There would be constant faxes complaining about bits of coverage. It came to a head after [reporter] Rageh Omaar had done a piece from Kabul about a hospital, or some casualties or something. Alastair rang me about 10.30 p.m. absolutely screaming down the phone saying words to the effect of: ‘If you don’t get this crap off the airways we’re going to throw everything we’ve got at you.’ About two days later Kabul fell so all that went away but, by that time, within Downing Street
the notion was the BBC was not on side; that they’re a problem.
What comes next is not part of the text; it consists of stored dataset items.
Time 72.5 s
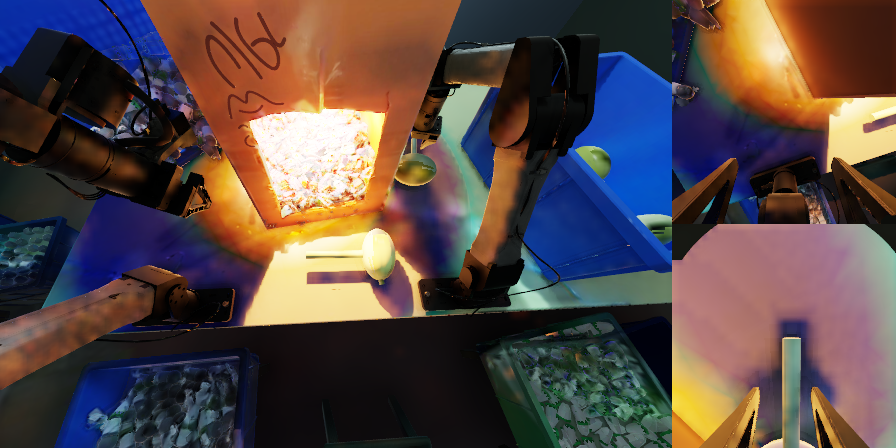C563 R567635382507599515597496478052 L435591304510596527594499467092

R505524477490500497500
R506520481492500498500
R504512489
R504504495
Damazer – who spoke with the calming, judicious air of a diplomat – often had the job of responding to complaints: in a tone of relentless, public-service politeness, such that ‘politeness became an
aesthetic
’. He added: ‘I think what Campbell would say – there may be some truth in this – is that low-level attempts periodically to resolve difficulties with the BBC always met a maximalist response, even though I would say it was polite. The BBC is institutionally not merely not rude but almost painfully, almost aggressively polite … he may well have simply got irritated by hitting his hand into the blancmange and it just being a blancmange.’ Damazer said that he became personally anaesthetised to the battering from Campbell and Co.: the New Labour commentary on impartiality was so obviously self-interested ‘that you could only see it as at least in part an attempt at persuasion or coercion’.